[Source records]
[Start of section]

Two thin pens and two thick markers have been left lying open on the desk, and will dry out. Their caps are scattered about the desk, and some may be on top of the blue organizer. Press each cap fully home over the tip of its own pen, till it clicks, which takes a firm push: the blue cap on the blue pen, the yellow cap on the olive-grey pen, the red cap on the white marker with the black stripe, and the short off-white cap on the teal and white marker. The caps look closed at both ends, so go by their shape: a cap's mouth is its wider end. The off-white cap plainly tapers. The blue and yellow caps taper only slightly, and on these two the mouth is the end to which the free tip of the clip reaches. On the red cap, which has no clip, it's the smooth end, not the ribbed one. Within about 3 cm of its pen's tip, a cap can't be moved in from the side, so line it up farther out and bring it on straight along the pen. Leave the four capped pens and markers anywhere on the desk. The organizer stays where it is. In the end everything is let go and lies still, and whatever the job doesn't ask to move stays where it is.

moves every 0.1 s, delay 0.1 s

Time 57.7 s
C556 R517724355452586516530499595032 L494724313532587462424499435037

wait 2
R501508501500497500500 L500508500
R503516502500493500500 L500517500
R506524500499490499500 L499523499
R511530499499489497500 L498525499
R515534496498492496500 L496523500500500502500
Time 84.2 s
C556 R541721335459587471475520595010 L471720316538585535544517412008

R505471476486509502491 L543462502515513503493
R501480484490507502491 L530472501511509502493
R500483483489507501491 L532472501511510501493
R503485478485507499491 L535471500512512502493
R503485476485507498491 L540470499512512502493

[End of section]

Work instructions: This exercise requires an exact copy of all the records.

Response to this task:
Two thin pens and two thick markers have been left lying open on the desk, and will dry out. Their caps are scattered about the desk, and some may be on top of the blue organizer. Press each cap fully home over the tip of its own pen, till it clicks, which takes a firm push: the blue cap on the blue pen, the yellow cap on the olive-grey pen, the red cap on the white marker with the black stripe, and the short off-white cap on the teal and white marker. The caps look closed at both ends, so go by their shape: a cap's mouth is its wider end. The off-white cap plainly tapers. The blue and yellow caps taper only slightly, and on these two the mouth is the end to which the free tip of the clip reaches. On the red cap, which has no clip, it's the smooth end, not the ribbed one. Within about 3 cm of its pen's tip, a cap can't be moved in from the side, so line it up farther out and bring it on straight along the pen. Leave the four capped pens and markers anywhere on the desk. The organizer stays where it is. In the end everything is let go and lies still, and whatever the job doesn't ask to move stays where it is.

moves every 0.1 s, delay 0.1 s

Time 57.7 s
C556 R517724355452586516530499595032 L494724313532587462424499435037

wait 2
R501508501500497500500 L500508500
R503516502500493500500 L500517500
R506524500499490499500 L499523499
R511530499499489497500 L498525499
R515534496498492496500 L496523500500500502500
Time 84.2 s
C556 R541721335459587471475520595010 L471720316538585535544517412008

R505471476486509502491 L543462502515513503493
R501480484490507502491 L530472501511509502493
R500483483489507501491 L532472501511510501493
R503485478485507499491 L535471500512512502493
R503485476485507498491 L540470499512512502493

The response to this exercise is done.